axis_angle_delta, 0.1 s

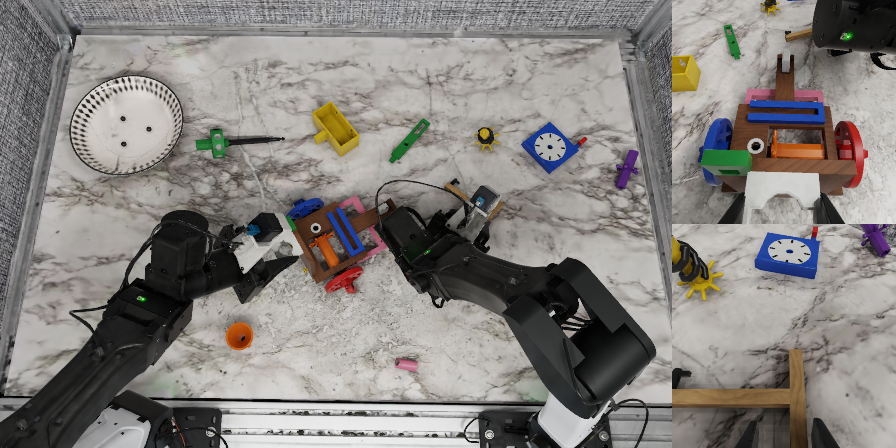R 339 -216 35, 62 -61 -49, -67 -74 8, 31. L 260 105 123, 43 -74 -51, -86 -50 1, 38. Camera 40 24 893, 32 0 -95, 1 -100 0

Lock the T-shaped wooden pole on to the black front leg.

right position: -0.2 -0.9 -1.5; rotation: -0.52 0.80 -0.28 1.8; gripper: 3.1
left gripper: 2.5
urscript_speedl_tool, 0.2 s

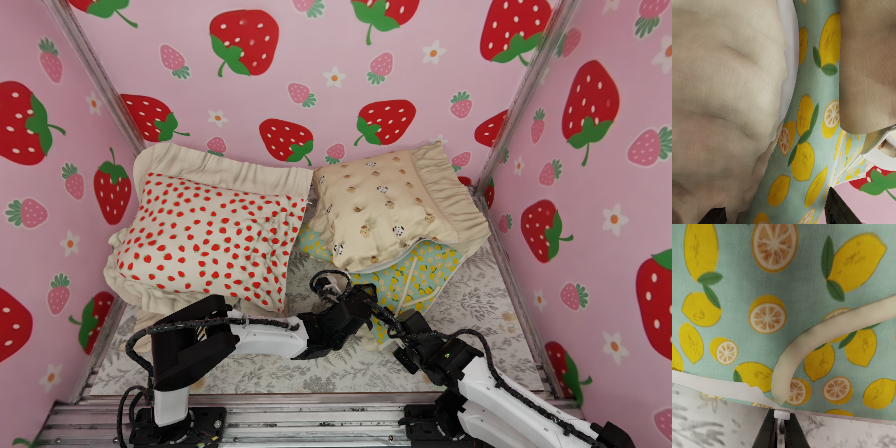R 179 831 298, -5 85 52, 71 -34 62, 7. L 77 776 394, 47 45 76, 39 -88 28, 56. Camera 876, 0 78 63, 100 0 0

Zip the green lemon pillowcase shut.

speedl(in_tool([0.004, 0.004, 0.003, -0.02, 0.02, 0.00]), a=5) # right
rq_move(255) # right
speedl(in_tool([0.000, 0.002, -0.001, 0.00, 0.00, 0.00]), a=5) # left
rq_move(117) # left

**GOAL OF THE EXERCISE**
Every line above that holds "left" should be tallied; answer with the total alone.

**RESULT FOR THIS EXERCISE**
3